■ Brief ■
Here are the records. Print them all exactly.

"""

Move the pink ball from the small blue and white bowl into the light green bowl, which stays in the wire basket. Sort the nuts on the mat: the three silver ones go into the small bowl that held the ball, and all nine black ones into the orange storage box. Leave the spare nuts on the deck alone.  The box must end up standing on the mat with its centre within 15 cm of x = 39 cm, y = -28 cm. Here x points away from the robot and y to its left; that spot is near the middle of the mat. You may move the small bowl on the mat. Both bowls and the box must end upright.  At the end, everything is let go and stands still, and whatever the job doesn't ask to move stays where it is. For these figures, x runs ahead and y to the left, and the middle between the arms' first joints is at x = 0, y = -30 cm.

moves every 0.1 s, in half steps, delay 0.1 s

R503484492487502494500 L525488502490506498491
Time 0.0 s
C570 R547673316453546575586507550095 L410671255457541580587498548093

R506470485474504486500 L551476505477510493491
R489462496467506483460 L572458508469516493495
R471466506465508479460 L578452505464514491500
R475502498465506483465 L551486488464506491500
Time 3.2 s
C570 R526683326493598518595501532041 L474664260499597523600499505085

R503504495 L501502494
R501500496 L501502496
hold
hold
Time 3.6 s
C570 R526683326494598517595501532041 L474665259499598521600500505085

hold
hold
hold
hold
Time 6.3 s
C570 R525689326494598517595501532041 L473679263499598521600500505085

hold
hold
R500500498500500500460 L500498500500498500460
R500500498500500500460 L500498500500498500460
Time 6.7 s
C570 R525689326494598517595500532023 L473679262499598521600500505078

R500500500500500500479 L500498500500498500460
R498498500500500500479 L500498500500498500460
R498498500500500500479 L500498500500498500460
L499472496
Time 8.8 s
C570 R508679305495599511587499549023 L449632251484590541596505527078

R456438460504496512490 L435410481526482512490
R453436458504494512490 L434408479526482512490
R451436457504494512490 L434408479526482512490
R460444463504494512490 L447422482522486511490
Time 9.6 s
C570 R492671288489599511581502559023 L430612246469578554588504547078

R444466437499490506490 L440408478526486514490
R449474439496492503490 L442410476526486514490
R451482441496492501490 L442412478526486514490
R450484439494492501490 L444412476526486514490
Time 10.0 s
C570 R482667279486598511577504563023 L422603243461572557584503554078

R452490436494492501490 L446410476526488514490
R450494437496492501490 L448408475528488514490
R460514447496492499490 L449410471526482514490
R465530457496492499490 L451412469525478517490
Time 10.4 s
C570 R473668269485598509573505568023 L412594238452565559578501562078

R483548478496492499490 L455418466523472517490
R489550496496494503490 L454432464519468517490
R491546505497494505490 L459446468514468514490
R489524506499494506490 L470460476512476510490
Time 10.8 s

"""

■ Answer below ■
Move the pink ball from the small blue and white bowl into the light green bowl, which stays in the wire basket. Sort the nuts on the mat: the three silver ones go into the small bowl that held the ball, and all nine black ones into the orange storage box. Leave the spare nuts on the deck alone.  The box must end up standing on the mat with its centre within 15 cm of x = 39 cm, y = -28 cm. Here x points away from the robot and y to its left; that spot is near the middle of the mat. You may move the small bowl on the mat. Both bowls and the box must end upright.  At the end, everything is let go and stands still, and whatever the job doesn't ask to move stays where it is. For these figures, x runs ahead and y to the left, and the middle between the arms' first joints is at x = 0, y = -30 cm.

moves every 0.1 s, in half steps, delay 0.1 s

R503484492487502494500 L525488502490506498491
Time 0.0 s
C570 R547673316453546575586507550095 L410671255457541580587498548093

R506470485474504486500 L551476505477510493491
R489462496467506483460 L572458508469516493495
R471466506465508479460 L578452505464514491500
R475502498465506483465 L551486488464506491500
Time 3.2 s
C570 R526683326493598518595501532041 L474664260499597523600499505085

R503504495 L501502494
R501500496 L501502496
hold
hold
Time 3.6 s
C570 R526683326494598517595501532041 L474665259499598521600500505085

hold
hold
hold
hold
Time 6.3 s
C570 R525689326494598517595501532041 L473679263499598521600500505085

hold
hold
R500500498500500500460 L500498500500498500460
R500500498500500500460 L500498500500498500460
Time 6.7 s
C570 R525689326494598517595500532023 L473679262499598521600500505078

R500500500500500500479 L500498500500498500460
R498498500500500500479 L500498500500498500460
R498498500500500500479 L500498500500498500460
L499472496
Time 8.8 s
C570 R508679305495599511587499549023 L449632251484590541596505527078

R456438460504496512490 L435410481526482512490
R453436458504494512490 L434408479526482512490
R451436457504494512490 L434408479526482512490
R460444463504494512490 L447422482522486511490
Time 9.6 s
C570 R492671288489599511581502559023 L430612246469578554588504547078

R444466437499490506490 L440408478526486514490
R449474439496492503490 L442410476526486514490
R451482441496492501490 L442412478526486514490
R450484439494492501490 L444412476526486514490
Time 10.0 s
C570 R482667279486598511577504563023 L422603243461572557584503554078

R452490436494492501490 L446410476526488514490
R450494437496492501490 L448408475528488514490
R460514447496492499490 L449410471526482514490
R465530457496492499490 L451412469525478517490
Time 10.4 s
C570 R473668269485598509573505568023 L412594238452565559578501562078

R483548478496492499490 L455418466523472517490
R489550496496494503490 L454432464519468517490
R491546505497494505490 L459446468514468514490
R489524506499494506490 L470460476512476510490
Time 10.8 s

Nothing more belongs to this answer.